In truth, the facility at Arak is years away from becoming operational and no decision has been made (nor is it likely ever to be made) by the Iranian leadership to weaponize its civilian nuclear program, thereby making any such predictions totally irrelevant.

Earlier this year, the Telegraph, Associated Press and Reuters all published nearly identical reports on the potential of the heavy-water plant at Arak becoming a proliferation risk and raising the possibility of an Israeli attack. For instance, an anonymous "Western diplomat in Vienna" told Reuters in early June, "The concern about that plutonium route and the Arak site has got much stronger. I think it is another red line."

Unsurprisingly, none of the reports amounted to anything but hysteria. The Telegraph's report, from February 26, 2013, even admitted (far down towards the end of its report) that Iran "still lacks the technology to reprocess plutonium and use it for a weapon."

It also featured Mark Fitzpatrick - think tank pundit and permanent fixture in mainstream media articles on the Iranian nuclear program - warning that any attack on Arak would have to occur before it becomes operational due to the catastrophic consequences of bombing an active nuclear facility. Because "the option of a military strike on an operating reactor would present enormous complications because of the radiation that would be spread," Fitzpatrick told the Telegraph, "Some think Israel's red line for military action is before Arak comes online."

Similarly, in the new Wall Street Journal incarnation, Solomon writes, "Any Israeli strike on the reactor complex, said current and former U.S. officials, would likely have to take place before Tehran introduces nuclear materials into the facility, because of the potential for a vast environmental disaster a strike could cause."

What breaking news!

Buried at the end of this latest propaganda piece, after myriad misleading statements about UN Security Council resolutions, Israeli military capabilities, and Iranian obligations under international law, Solomon quotes go-to nuclear alarmist Olli Heinonen, a former high-level IAEA official, as saying, "There is a good possibility that [the reactor] can reach its first nuclear criticality by the end of 2014."

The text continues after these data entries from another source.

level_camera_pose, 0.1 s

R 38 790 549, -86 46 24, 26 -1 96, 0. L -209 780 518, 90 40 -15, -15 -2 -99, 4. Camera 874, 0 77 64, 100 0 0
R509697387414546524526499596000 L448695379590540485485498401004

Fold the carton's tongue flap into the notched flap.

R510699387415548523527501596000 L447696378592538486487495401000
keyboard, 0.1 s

"However," Heinonen adds, in a conclusion that undermines the entire tenor and tone of Solomon's article up to that point, "no significant quantity of plutonium should be available for actual extraction before 2016."

Beyond this, Solomon cites "U.N. officials" (whatever that means) as claiming that Iran has "significantly restricted the IAEA's ability to inspect the reactor and its development plans." He deliberately omits this tidbit of information, reported by Bloomberg News back on June 6, 2013: "Iran encouraged United Nations nuclear monitors to use powerful new detection technologies to dispel international concern that the Persian Gulf country is seeking to build atomic weapons."

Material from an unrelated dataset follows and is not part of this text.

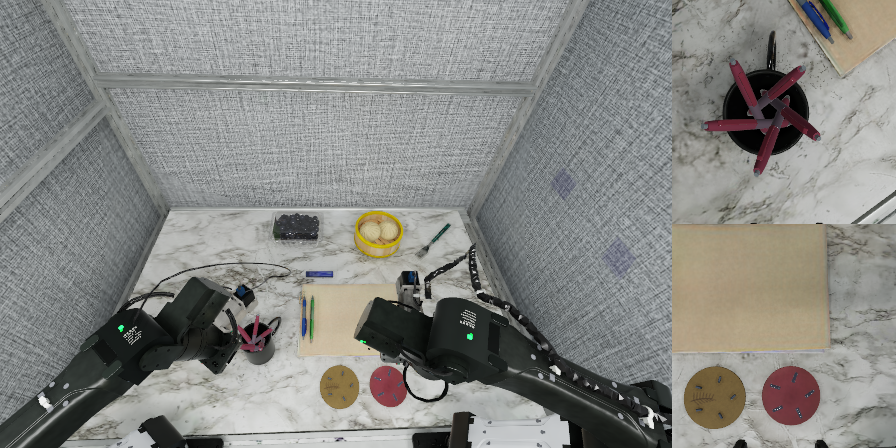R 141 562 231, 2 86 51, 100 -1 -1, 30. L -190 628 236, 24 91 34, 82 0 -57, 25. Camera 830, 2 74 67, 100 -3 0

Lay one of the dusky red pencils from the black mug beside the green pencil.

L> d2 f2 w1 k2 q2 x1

"We always welcome the agency to have more sophisticated equipment, to have more accuracy in their measurements, so that technical matters will not be politicized," Iranian Ambassador to the IAEA Ali Asghar Soltanieh told the press in Vienna at the time, adding that Iran "won't object to IAEA monitors using new technologies to determine whether plutonium is being extracted from spent fuel at its new reactor in Arak."

Solomon's report, which surely will be seized upon by an endless parade of disingenuous warmongers and professional liars as proof that Iran must be bombed posthaste, is as embarrassingly transparent as they come.